Grace à sa technique, sa vision du jeu, «Alilou», comme aiment l\'appeler les supporters du doyen des clubs algériens, est devenu l’icône des jeunes. Excellent meneur de jeu, il a été élu 3e meilleur joueur africain de tous les temps. C’est le spécialiste du dribble et des petits ponts. Madjid Chettali, l’ancien sélectionneur de Tunisie, a dit de lui : «C’est un jongleur de cirque.» Cette icône s’est reconvertie en entraîneur et s’occupe maintenant de la formation au Mouloudia. Invité par Competition, ce grand homme s’est livré au jeu des questions-réponses sans détour. Entretien.

- Avant toute chose, on aimerait connaître le rôle de Bencheikh avec les jeunes catégories… 

- Cette année, il faut savoir que j’ai débuté ma mission en retard. Ce fut en août dernier. Je suis rentré en urgence, on m’avait appelé pour prendre les catégories jeunes. Mes conditions étaient simples : l’éducation et la formation. On a accepté ma requête, et donc j’ai dit oui pour relever le challenge.

- En cette période précise, au Mouloudia d’Alger, c’était la grosse turbulence, avec Eddir Loungar et l’ancien CA… 
- Moi, je ne me prends pas la tête par ce genre de situation. Si j’ai accepté la mission, ce n’était certainement pas pour X ou Y. Mais plutôt pour le MCA. D’ailleurs, quand l’association de Derriche s’est dissoute, j’ai fait savoir aux anciens que, moi, je marche seul, moi c’est le Mouloudia.

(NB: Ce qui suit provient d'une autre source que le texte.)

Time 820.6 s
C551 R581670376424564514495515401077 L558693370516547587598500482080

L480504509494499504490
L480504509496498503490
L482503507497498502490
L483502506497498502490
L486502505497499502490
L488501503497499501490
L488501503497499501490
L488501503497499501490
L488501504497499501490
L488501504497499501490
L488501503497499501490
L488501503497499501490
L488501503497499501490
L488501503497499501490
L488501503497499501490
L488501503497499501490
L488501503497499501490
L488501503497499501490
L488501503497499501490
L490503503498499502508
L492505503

Je ne marche pas dans les clans. Pour moi, seul l’Etat pouvait faire quelque chose et Hamdoulah, la décision a été prise pour que Sonatrach revienne dans les affaires du MCA.

- Et puis, Sonatrach est de retour. Ne croyez-vous pas que la réforme, à votre époque, avait cassé le club avec la fameuse loi de 28 ans ?

- C’est vrai, la réforme de Sonatrach a cassé  le Doyen, à cette époque-là, on nous a stoppés net dans notre élan, on était sur une belle lancée, on ne cessait de gagner des titres. Bachi, à 28 ans, on lui a dit stop, Betrouni, on lui a dit stop aussi, il est allé signer à l’USMA. Au MCA, il a arrêté, mais rien ne l’a empêché de jouer pour les Rouge et Noir. C’était voulu, ils ont voulu casser cette équipe qui écrasait tout sur son passage. Ils ont instauré une loi qui s’est appliquée seulement au Mouloudia.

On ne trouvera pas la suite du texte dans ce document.